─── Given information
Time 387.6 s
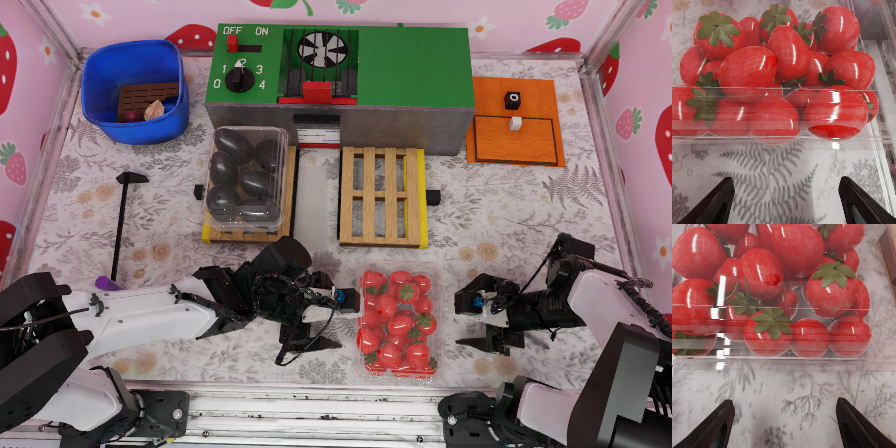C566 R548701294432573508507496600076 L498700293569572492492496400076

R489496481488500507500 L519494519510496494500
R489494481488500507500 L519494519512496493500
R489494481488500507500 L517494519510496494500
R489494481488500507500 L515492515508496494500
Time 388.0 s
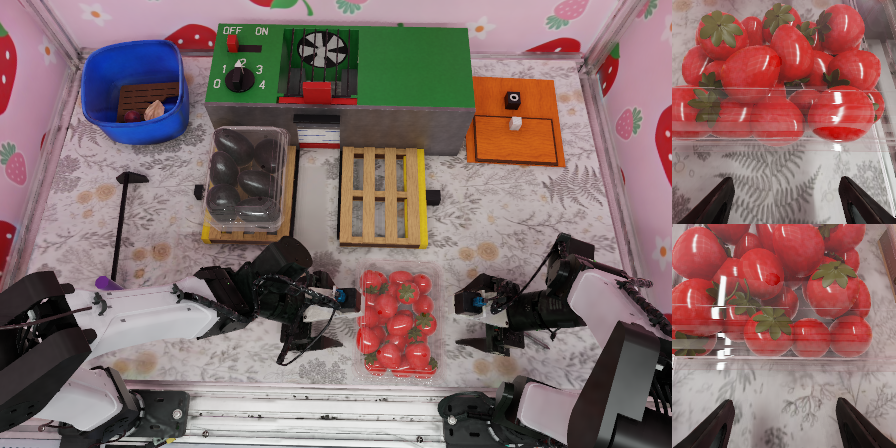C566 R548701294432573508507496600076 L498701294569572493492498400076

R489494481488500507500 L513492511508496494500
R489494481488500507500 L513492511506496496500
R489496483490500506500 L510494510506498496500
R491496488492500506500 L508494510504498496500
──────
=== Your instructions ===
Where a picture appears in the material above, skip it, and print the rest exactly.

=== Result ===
Time 387.6 s
C566 R548701294432573508507496600076 L498700293569572492492496400076

R489496481488500507500 L519494519510496494500
R489494481488500507500 L519494519512496493500
R489494481488500507500 L517494519510496494500
R489494481488500507500 L515492515508496494500
Time 388.0 s
C566 R548701294432573508507496600076 L498701294569572493492498400076

R489494481488500507500 L513492511508496494500
R489494481488500507500 L513492511506496496500
R489496483490500506500 L510494510506498496500
R491496488492500506500 L508494510504498496500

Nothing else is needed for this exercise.